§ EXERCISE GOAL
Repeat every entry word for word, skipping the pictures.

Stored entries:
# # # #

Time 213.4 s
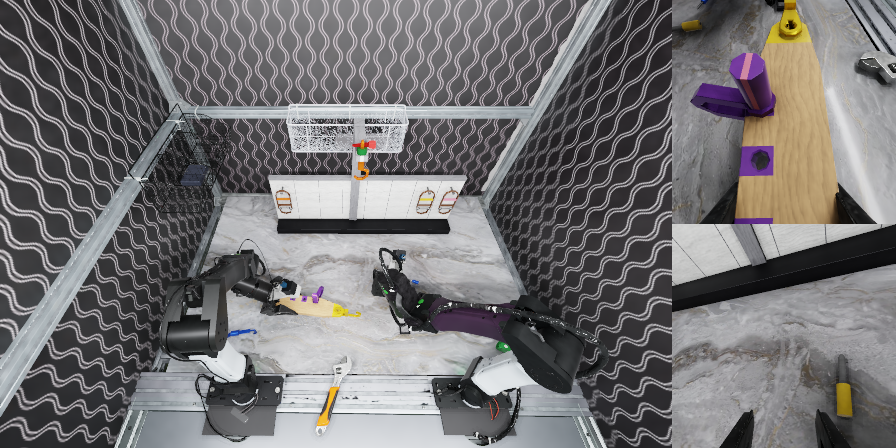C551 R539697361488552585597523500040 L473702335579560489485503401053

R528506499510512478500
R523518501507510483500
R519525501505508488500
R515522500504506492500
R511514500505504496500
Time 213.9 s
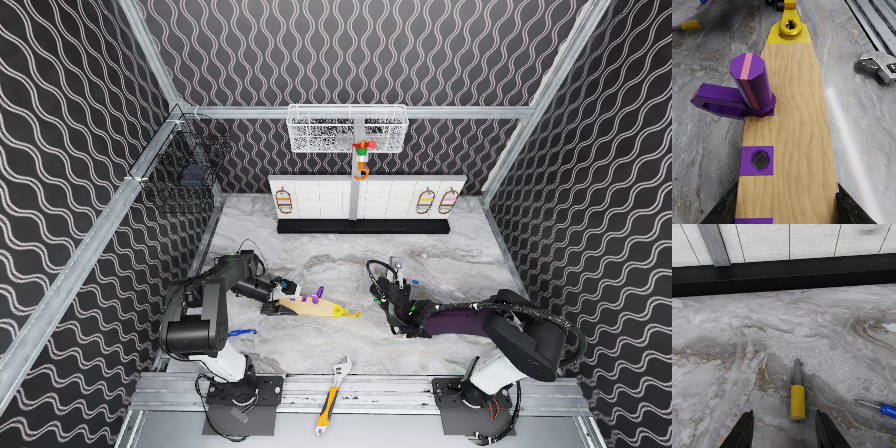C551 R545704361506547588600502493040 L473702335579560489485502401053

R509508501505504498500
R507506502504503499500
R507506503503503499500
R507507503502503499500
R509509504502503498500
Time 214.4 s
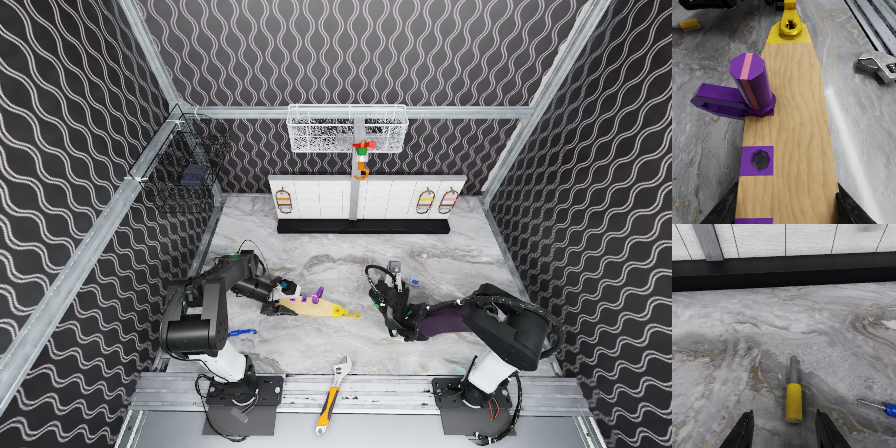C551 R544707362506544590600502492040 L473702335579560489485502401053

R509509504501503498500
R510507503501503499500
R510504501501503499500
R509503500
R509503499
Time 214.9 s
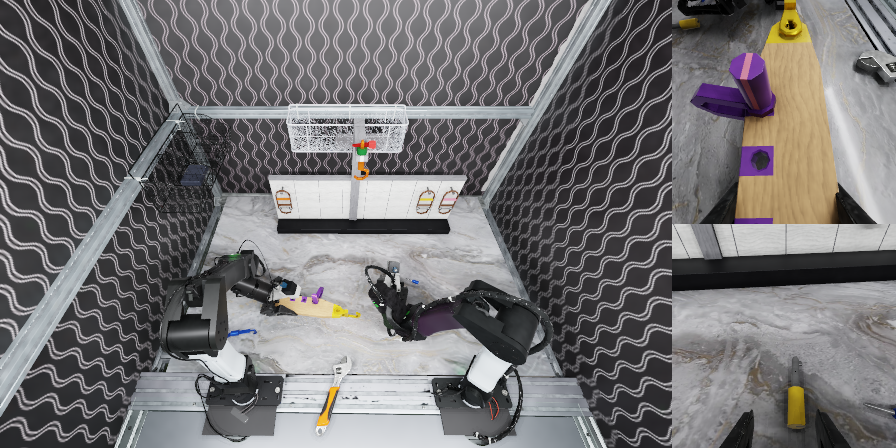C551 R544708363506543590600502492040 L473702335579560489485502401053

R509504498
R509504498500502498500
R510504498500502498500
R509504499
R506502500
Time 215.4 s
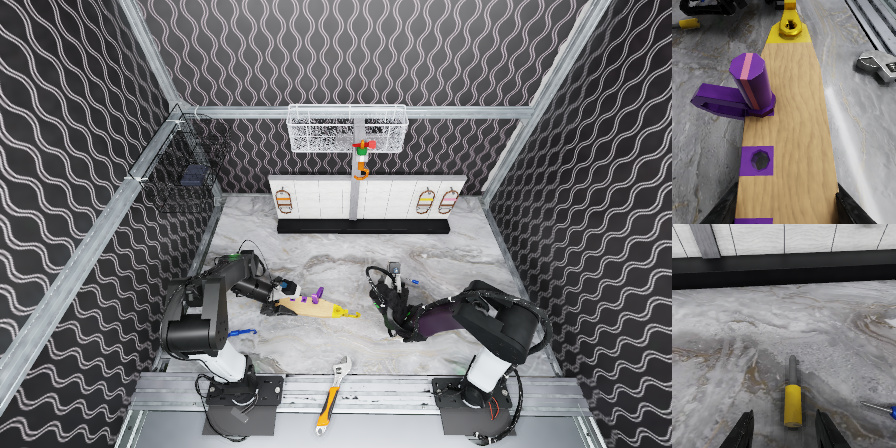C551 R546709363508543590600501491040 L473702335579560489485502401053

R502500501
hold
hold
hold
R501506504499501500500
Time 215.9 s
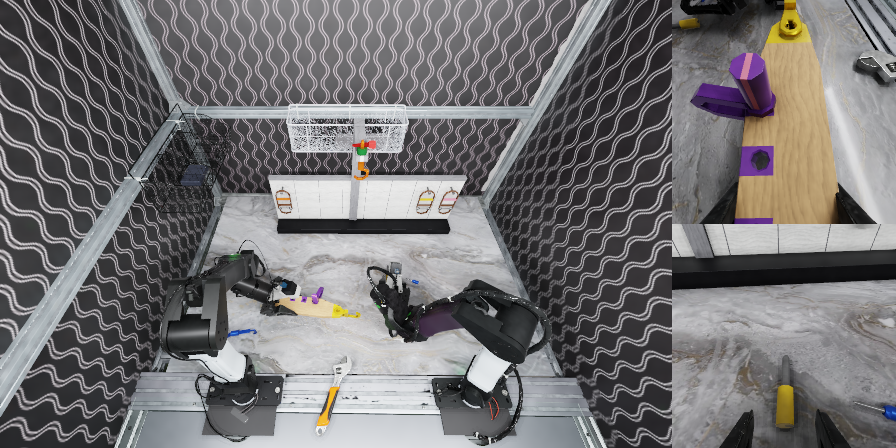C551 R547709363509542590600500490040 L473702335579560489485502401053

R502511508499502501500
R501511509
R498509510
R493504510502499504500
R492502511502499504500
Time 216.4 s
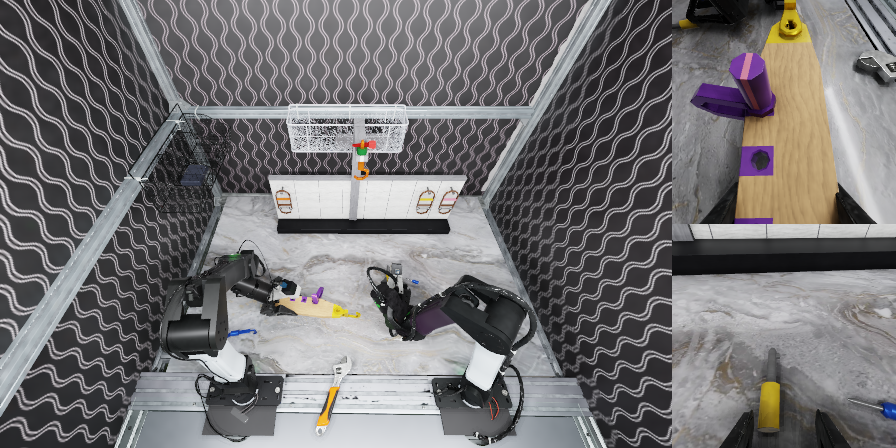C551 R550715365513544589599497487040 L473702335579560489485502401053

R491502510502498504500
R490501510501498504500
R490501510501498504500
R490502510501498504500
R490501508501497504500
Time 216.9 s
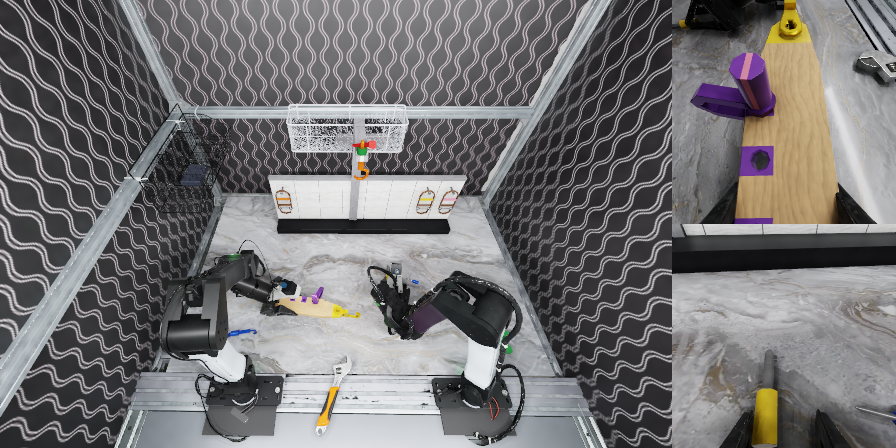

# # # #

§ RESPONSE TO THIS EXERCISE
Time 213.4 s
C551 R539697361488552585597523500040 L473702335579560489485503401053

R528506499510512478500
R523518501507510483500
R519525501505508488500
R515522500504506492500
R511514500505504496500
Time 213.9 s
C551 R545704361506547588600502493040 L473702335579560489485502401053

R509508501505504498500
R507506502504503499500
R507506503503503499500
R507507503502503499500
R509509504502503498500
Time 214.4 s
C551 R544707362506544590600502492040 L473702335579560489485502401053

R509509504501503498500
R510507503501503499500
R510504501501503499500
R509503500
R509503499
Time 214.9 s
C551 R544708363506543590600502492040 L473702335579560489485502401053

R509504498
R509504498500502498500
R510504498500502498500
R509504499
R506502500
Time 215.4 s
C551 R546709363508543590600501491040 L473702335579560489485502401053

R502500501
hold
hold
hold
R501506504499501500500
Time 215.9 s
C551 R547709363509542590600500490040 L473702335579560489485502401053

R502511508499502501500
R501511509
R498509510
R493504510502499504500
R492502511502499504500
Time 216.4 s
C551 R550715365513544589599497487040 L473702335579560489485502401053

R491502510502498504500
R490501510501498504500
R490501510501498504500
R490502510501498504500
R490501508501497504500
Time 216.9 s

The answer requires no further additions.